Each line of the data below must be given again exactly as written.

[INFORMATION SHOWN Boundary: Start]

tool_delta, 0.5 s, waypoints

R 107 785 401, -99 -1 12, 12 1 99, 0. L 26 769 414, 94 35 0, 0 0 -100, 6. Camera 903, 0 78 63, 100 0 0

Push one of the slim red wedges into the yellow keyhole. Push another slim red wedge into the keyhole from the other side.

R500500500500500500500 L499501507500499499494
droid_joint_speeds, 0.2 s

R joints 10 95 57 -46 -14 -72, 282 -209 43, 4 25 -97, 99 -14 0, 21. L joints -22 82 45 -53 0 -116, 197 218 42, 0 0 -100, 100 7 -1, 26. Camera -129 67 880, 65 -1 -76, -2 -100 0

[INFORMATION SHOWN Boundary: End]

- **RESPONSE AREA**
tool_delta, 0.5 s, waypoints

R 107 785 401, -99 -1 12, 12 1 99, 0. L 26 769 414, 94 35 0, 0 0 -100, 6. Camera 903, 0 78 63, 100 0 0

Push one of the slim red wedges into the yellow keyhole. Push another slim red wedge into the keyhole from the other side.

R500500500500500500500 L499501507500499499494
droid_joint_speeds, 0.2 s

R joints 10 95 57 -46 -14 -72, 282 -209 43, 4 25 -97, 99 -14 0, 21. L joints -22 82 45 -53 0 -116, 197 218 42, 0 0 -100, 100 7 -1, 26. Camera -129 67 880, 65 -1 -76, -2 -100 0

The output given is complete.